Stream scheduling order

2019-06-11 15:49发布

问题:

The way I see both Process One & Process Two (below), are equivalent in that they take the same amount of time. Am I wrong?

allOfData_A= data_A1 + data_A2
allOfData_B= data_B1 + data_B2
allOFData_C= data_C1 + data_C2
Data_C is the output of the kernel operation of both Data_A & Data_B.  (Like C=A+B)
The HW supports one DeviceOverlap (concurrent) operation.

Process One:

MemcpyAsync data_A1 stream1 H->D
MemcpyAsync data_A2 stream2 H->D
MemcpyAsync data_B1 stream1 H->D
MemcpyAsync data_B2 stream2 H->D
sameKernel stream1
sameKernel stream2
MemcpyAsync result_C1 stream1 D->H
MemcpyAsync result_C2 stream2 D->H

Process Two: (Same operation, different order)

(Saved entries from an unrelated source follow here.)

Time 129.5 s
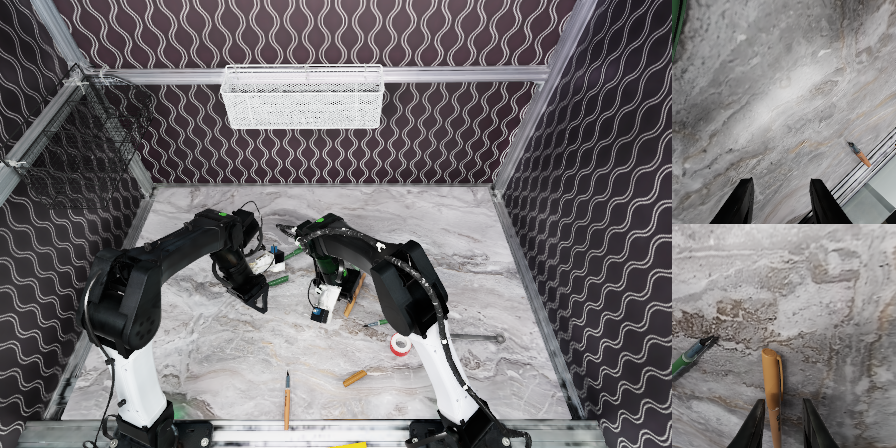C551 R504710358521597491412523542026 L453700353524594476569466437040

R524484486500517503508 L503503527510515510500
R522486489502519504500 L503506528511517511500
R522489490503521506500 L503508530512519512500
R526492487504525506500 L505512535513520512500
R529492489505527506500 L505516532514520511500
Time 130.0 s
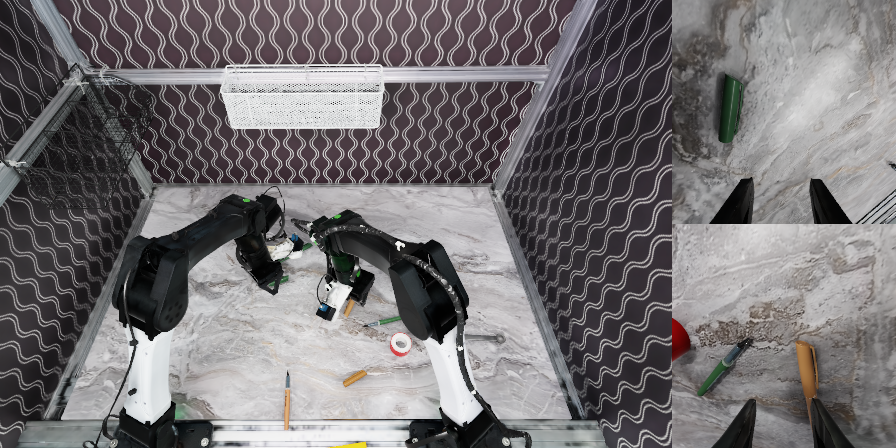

MemcpyAsync data_A1 stream1 H->D
MemcpyAsync data_B1 stream1 H->D
sameKernel stream1
MemcpyAsync data_A2 stream2 H->D
MemcpyAsync data_B2 stream2 H->D
sameKernel stream2
MemcpyAsync result_C1 stream1 D->H
MemcpyAsync result_C2 stream2 D->H

回答1:

Using CUDA streams allows the programmer to express work dependencies by putting dependent operations in the same stream. Work in different streams is independent and can be executed concurrently.

On GPUs without HyperQ (compute capability 1.0 to 3.0) you can get false dependencies because the work for a DMA engine or for computation gets put into a single hardware pipe. Compute capability 3.5 brings HyperQ which allows for multiple hardware pipes and there you shouldn't get the false dependencies. The simpleHyperQ example illustrates this, and the documentation shows diagrams to explain what is going on more clearly.

Putting it simply, on devices without HyperQ you would need to do a breadth-first launch of your work to get maximum concurrency, whereas for devices with HyperQ you can do a depth-first launch. Avoiding the false dependencies is pretty easy, but not having to worry about it is easier!